Dans le même temps, pardonner à Kem Sokha changerait considérablement l’humeur des gouvernements occidentaux, qui semblent débattre de l’opportunité d’imposer de nouvelles sanctions au Cambodge concernant la conduite des élections du mois prochain. Pardonner Kem Sokha et permettre à certains des politiciens exilés du CNRP de revenir dans le pays seraient acceptés par les gouvernements occidentaux comme une mea culpa par une administration Manet infantile. On ne peut qu’imaginer les récits si une administration Manet devait s’engager dans une telle démarche. Beaucoup dans les capitales occidentales semblent déjà avoir accepté qu’ils devront adopter une approche attentiste avec Manet, qui, selon eux, sera également un leader moins répressif que son père.
Certains commentateurs pensaient que Kem Sokha serait rapidement gracié après sa condamnation en mars. Mais Hun Sen semble préférer garder le pardon dans sa poche arrière, pour être retiré au moment où il en a vraiment besoin. Un problème, auparavant, était qu’une grâce aurait signifié que Kem Sokha aurait pu retourner à la politique. Et s’il se révélait à nouveau populaire, le gouvernement devrait soit accepter son défi, soit trouver une excuse pour l’arrêter à nouveau. Désormais, elle peut lui pardonner et ne pas avoir à se soucier de son retour en politique.
Il en va de même pour les dizaines de députés du CNRP qui ont fui le pays après la dissolution du parti. Un petit nombre a été « autorisé » à retourner au Cambodge après des séances d’excuses publiques ou après avoir fait défection au parti au pouvoir. Mais beaucoup restent actifs à l’étranger, attisant le sentiment anti-CPP dans les capitales étrangères et au sein de la diaspora cambodgienne. Cependant, la plupart vieillissent et préféreraient probablement vivre chez eux, s’ils étaient à l’abri des enquêtes criminelles et de la répression gouvernementale.

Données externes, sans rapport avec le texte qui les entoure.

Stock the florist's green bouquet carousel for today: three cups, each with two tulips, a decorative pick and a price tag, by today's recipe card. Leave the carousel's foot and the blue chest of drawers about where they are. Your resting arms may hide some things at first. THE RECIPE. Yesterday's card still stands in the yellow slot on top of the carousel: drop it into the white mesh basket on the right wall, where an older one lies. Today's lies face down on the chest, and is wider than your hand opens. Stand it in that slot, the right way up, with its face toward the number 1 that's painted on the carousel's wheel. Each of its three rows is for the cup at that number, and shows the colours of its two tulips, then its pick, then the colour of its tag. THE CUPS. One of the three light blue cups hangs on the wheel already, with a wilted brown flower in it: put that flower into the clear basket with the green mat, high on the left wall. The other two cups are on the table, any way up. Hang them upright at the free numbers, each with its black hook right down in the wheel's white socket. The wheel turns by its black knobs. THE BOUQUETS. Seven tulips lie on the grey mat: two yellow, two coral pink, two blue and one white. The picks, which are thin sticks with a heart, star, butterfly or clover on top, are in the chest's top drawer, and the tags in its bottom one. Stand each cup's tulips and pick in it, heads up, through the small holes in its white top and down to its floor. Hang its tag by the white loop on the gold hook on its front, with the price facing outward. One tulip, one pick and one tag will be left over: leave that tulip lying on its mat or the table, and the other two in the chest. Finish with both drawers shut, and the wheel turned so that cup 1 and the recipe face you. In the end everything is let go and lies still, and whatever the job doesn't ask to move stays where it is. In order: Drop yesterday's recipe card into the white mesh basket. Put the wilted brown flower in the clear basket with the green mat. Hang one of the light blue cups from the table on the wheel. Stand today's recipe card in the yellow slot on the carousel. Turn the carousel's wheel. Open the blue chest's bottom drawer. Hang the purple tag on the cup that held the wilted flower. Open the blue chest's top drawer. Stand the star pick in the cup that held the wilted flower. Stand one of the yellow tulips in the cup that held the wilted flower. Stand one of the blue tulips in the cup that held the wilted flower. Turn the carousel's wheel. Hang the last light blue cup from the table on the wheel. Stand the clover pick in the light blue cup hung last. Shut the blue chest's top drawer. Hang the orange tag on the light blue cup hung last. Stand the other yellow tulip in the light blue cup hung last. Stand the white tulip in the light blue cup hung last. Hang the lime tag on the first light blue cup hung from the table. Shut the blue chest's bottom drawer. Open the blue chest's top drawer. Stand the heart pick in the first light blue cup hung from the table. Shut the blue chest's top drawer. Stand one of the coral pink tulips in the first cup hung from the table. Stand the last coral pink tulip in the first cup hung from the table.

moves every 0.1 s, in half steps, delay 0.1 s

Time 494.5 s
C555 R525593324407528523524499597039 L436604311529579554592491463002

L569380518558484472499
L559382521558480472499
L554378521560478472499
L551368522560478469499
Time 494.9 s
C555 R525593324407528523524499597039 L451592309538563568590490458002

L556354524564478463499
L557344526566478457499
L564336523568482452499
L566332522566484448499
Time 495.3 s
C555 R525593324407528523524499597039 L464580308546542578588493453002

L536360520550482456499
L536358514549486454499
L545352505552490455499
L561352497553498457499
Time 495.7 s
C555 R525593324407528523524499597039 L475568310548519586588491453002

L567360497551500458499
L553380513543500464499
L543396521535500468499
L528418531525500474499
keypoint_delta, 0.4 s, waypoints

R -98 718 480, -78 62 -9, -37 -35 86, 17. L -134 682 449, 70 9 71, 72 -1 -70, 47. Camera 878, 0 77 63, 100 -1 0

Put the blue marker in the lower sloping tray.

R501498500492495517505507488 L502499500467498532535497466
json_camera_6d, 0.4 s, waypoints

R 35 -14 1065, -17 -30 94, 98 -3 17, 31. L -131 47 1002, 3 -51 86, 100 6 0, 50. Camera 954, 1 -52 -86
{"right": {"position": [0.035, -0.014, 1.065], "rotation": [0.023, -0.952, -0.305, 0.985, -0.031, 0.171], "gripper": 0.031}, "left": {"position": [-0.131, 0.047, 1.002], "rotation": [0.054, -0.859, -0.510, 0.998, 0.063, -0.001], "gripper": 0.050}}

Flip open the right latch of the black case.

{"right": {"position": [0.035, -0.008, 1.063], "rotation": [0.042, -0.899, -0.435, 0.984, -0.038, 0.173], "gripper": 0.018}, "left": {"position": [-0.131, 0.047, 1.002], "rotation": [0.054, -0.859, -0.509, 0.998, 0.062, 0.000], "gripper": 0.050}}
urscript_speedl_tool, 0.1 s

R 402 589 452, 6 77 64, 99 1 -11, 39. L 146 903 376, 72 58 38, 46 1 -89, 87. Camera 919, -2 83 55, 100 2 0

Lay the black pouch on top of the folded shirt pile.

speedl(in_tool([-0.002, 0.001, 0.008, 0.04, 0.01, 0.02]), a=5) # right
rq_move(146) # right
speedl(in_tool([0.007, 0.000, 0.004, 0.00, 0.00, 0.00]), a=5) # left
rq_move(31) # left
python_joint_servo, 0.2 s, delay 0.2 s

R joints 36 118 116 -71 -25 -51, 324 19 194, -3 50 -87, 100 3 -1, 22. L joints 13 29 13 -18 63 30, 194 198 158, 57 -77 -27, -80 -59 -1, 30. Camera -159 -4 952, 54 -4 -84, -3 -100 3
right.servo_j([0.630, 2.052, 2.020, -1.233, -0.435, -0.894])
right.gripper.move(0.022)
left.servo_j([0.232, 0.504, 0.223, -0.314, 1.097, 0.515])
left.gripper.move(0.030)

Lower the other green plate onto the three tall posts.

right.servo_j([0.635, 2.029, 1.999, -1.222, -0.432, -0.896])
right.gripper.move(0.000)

On ne peut nier à quel point la rivalité de Hun Sen avec Sam Rainsy, la figure de proue du CNRP, est devenue personnelle. Ce n’est plus pour des raisons politiques cyniques que Hun Sen veut écraser et embarrasser son rival. Imaginez la situation où d’autres grands du CNRP rentrent chez eux (bien que pour vivre leur vie loin de la politique), mais Sam Rainsy est le seul à ne pas pouvoir le faire.
Bien sûr, tout cela n’est que spéculation. Et, même si cela se rapproche de la vérité, cela n’a pas à se produire immédiatement après l’élection, ni cette année ou la prochaine. Tout comme Hun Sen a gardé la grâce de Kem Sokha en réserve pour l’utiliser au moment le plus opportun, ce nouvel amendement électoral lui donne désormais, à lui et à son fils, une marge de manœuvre supplémentaire. Si Manet apprend quelque chose de son père, c’est de se doter de tous les outils politiques dont on pourrait avoir besoin un jour.